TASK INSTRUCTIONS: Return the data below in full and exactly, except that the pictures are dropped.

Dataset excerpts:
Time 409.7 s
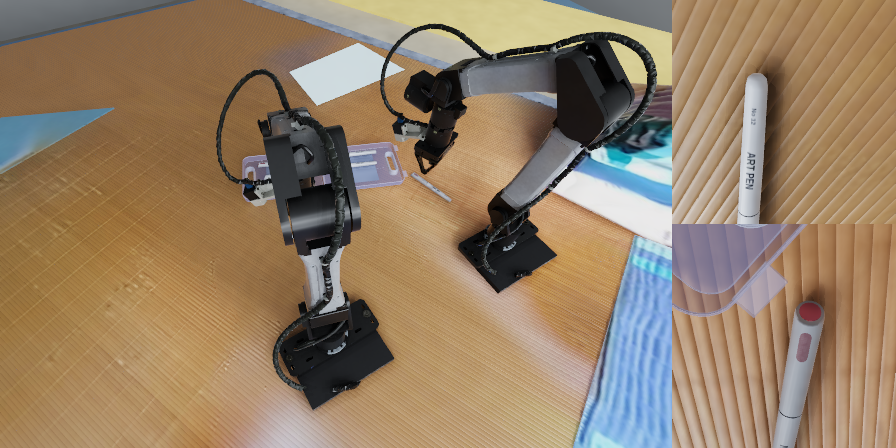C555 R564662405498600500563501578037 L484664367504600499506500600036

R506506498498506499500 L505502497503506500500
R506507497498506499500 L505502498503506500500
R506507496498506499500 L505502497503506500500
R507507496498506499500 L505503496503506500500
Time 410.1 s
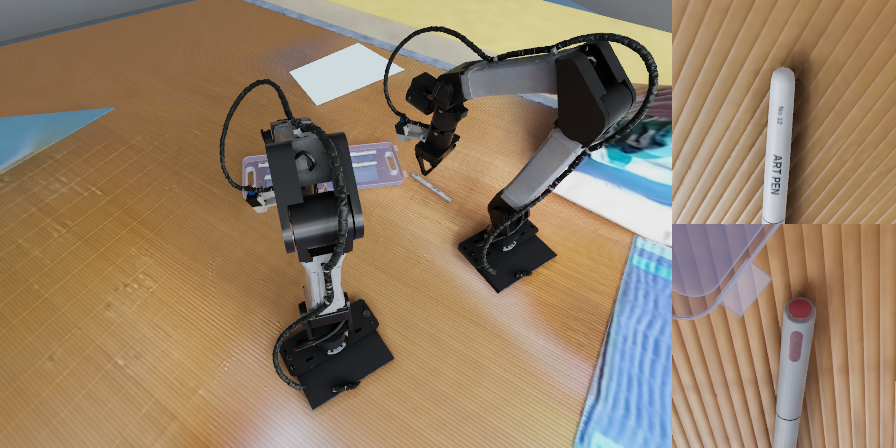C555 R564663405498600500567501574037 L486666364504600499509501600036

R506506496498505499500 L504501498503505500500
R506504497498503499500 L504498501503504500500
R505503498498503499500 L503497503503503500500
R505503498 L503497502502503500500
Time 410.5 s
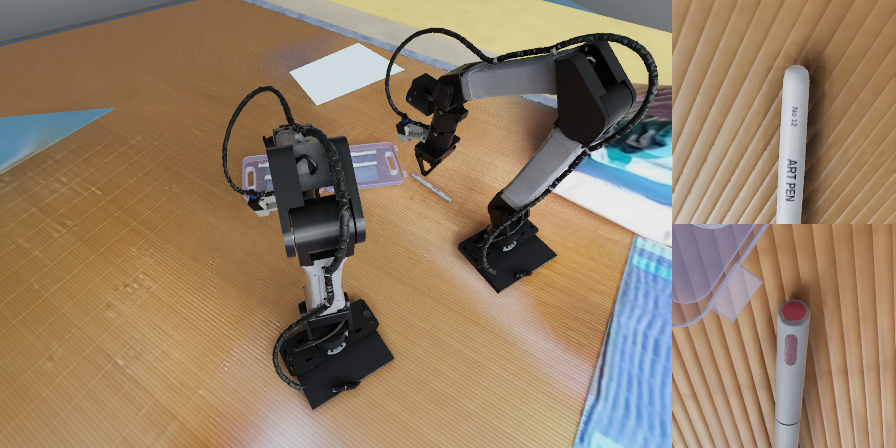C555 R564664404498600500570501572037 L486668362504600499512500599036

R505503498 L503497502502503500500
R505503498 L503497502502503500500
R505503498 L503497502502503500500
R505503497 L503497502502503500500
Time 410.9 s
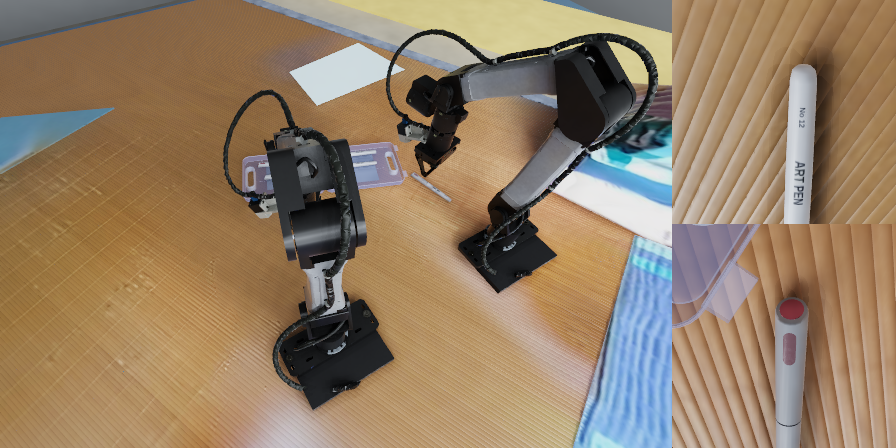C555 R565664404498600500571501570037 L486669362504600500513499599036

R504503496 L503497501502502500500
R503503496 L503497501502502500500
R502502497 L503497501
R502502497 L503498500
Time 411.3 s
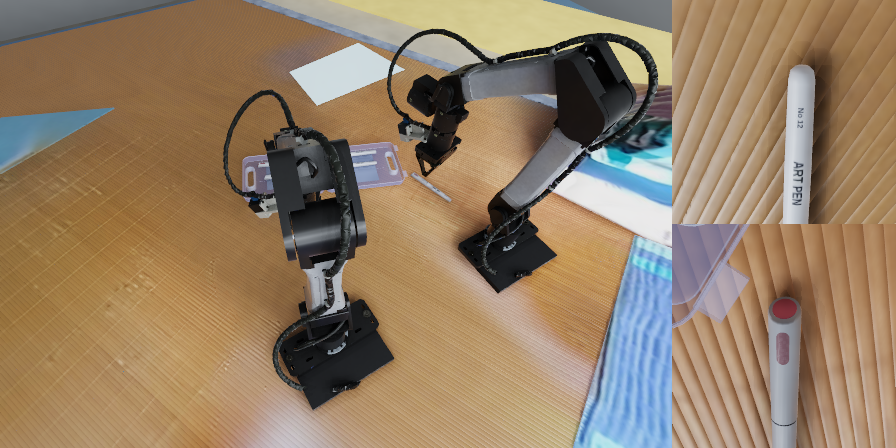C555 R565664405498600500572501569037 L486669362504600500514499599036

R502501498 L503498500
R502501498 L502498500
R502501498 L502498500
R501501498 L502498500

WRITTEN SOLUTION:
Time 409.7 s
C555 R564662405498600500563501578037 L484664367504600499506500600036

R506506498498506499500 L505502497503506500500
R506507497498506499500 L505502498503506500500
R506507496498506499500 L505502497503506500500
R507507496498506499500 L505503496503506500500
Time 410.1 s
C555 R564663405498600500567501574037 L486666364504600499509501600036

R506506496498505499500 L504501498503505500500
R506504497498503499500 L504498501503504500500
R505503498498503499500 L503497503503503500500
R505503498 L503497502502503500500
Time 410.5 s
C555 R564664404498600500570501572037 L486668362504600499512500599036

R505503498 L503497502502503500500
R505503498 L503497502502503500500
R505503498 L503497502502503500500
R505503497 L503497502502503500500
Time 410.9 s
C555 R565664404498600500571501570037 L486669362504600500513499599036

R504503496 L503497501502502500500
R503503496 L503497501502502500500
R502502497 L503497501
R502502497 L503498500
Time 411.3 s
C555 R565664405498600500572501569037 L486669362504600500514499599036

R502501498 L503498500
R502501498 L502498500
R502501498 L502498500
R501501498 L502498500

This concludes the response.